Could things have been any different without the Emergency? One cannot say. However, with the benefit of hindsight, one can safely conclude that the deterioration in the belief of rights to freedom of expression, which gathered pace after Nehru’s death, was accelerated with the catalyst of the Emergency and even without it, would have continued to grow, albeit at a slower pace.

In our Times

Thus, it is with a certain sense of deja vu that one analyzes the events of the past year. The cheap trick through which Salman Rushdie was not allowed to attend the Jaipur Literature Festival, apparently to soothe the hurt sentiments of a particular religious minority, the route of Baba Ramdev from the Ramlila Maiden during his fast against corruption and black money, the arrest of cartoonist Aseem Trivedi and Binayak Sen on charges of Sedition, the arrest of a professor of Jadavpur University for allegedly forwarding “insidious” mails against Chief Minister Mamata Banerjee, the censorship of the internet in reply to the North East exodus in the aftermath of Assam Riots and the latest, the arrest of a small time businessman for tweeting against the present Home Minister’s son.

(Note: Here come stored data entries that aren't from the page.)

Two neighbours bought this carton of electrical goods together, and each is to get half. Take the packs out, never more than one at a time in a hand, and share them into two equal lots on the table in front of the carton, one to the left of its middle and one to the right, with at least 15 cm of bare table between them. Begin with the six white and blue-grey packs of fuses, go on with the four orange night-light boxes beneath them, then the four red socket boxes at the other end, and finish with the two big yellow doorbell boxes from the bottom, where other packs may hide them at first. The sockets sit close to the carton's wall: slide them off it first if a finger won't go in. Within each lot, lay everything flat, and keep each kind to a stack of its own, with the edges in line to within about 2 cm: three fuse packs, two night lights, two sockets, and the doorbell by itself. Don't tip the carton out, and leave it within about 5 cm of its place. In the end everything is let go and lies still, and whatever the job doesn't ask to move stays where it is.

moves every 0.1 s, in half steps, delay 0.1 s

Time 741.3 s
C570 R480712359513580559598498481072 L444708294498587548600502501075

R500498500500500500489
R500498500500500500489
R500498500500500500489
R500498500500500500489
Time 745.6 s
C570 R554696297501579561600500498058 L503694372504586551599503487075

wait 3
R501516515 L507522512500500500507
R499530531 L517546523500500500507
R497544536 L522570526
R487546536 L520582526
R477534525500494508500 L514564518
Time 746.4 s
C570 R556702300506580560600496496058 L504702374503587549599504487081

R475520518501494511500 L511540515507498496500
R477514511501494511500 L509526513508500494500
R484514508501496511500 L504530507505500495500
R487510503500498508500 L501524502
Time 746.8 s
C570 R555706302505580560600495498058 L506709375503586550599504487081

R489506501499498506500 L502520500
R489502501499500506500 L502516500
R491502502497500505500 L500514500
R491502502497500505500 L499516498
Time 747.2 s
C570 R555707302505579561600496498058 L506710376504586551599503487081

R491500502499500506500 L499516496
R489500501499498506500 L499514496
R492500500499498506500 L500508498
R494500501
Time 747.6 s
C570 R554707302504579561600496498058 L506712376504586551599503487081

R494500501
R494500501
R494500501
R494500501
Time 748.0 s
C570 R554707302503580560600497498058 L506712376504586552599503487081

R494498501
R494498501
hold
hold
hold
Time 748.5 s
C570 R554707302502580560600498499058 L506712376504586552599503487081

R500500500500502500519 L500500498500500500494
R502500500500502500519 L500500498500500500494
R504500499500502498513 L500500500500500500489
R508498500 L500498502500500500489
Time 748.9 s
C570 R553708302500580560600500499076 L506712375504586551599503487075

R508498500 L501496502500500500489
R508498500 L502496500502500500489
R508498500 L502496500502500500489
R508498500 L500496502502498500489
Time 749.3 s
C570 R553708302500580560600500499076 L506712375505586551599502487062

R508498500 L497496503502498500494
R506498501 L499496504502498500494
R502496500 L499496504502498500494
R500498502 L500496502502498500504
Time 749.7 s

It seems that the modern Indian state is in a state of limbo. Confronted with the rapidly advancing means of communication and modes of dissemination of information, the present administration finds itself inept of taking action in a balanced manner like that of Sardar Patel and fearful of going whole hog in destroying the civil liberties enshrined in the constitution to assume complete control like Indira Gandhi. In this state of indecision, the blunders that the government commits, with regard to free speech and free expression, only weaken the base of the limited liberties we enjoy and thus paves the way or a bleaker future.